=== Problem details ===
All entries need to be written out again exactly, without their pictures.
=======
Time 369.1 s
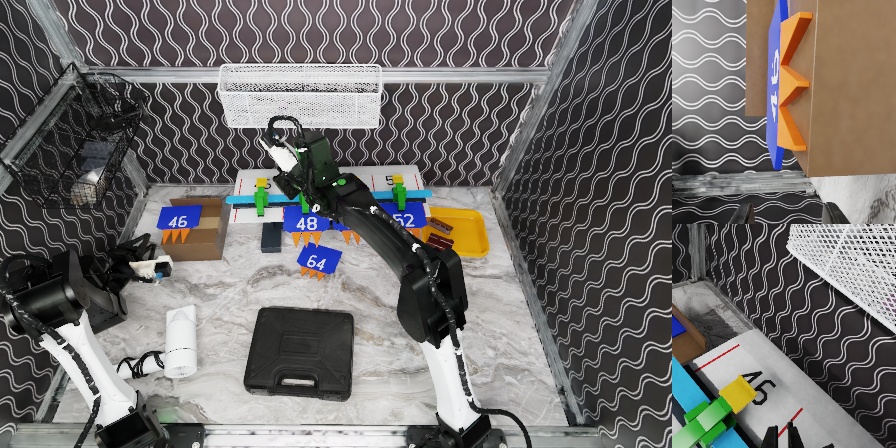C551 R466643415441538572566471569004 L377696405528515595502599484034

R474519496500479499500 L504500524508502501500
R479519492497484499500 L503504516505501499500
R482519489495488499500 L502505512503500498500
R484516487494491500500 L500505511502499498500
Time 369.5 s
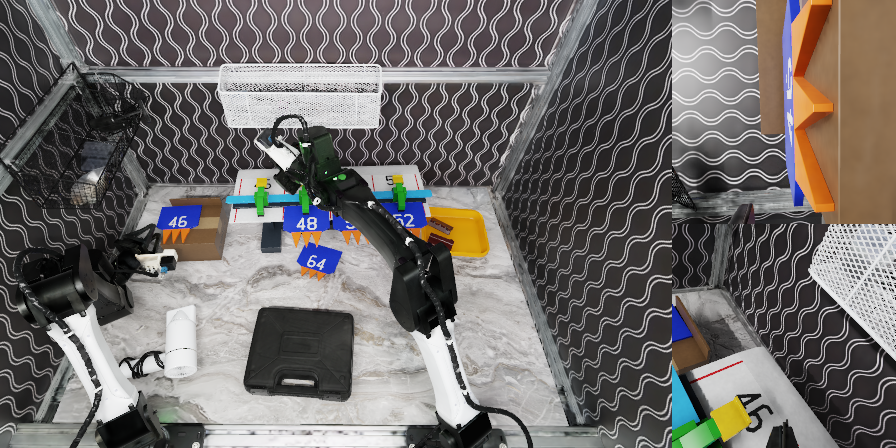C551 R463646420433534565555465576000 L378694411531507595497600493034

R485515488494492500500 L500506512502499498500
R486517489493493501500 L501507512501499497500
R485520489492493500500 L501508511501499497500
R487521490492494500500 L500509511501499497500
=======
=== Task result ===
Time 369.1 s
C551 R466643415441538572566471569004 L377696405528515595502599484034

R474519496500479499500 L504500524508502501500
R479519492497484499500 L503504516505501499500
R482519489495488499500 L502505512503500498500
R484516487494491500500 L500505511502499498500
Time 369.5 s
C551 R463646420433534565555465576000 L378694411531507595497600493034

R485515488494492500500 L500506512502499498500
R486517489493493501500 L501507512501499497500
R485520489492493500500 L501508511501499497500
R487521490492494500500 L500509511501499497500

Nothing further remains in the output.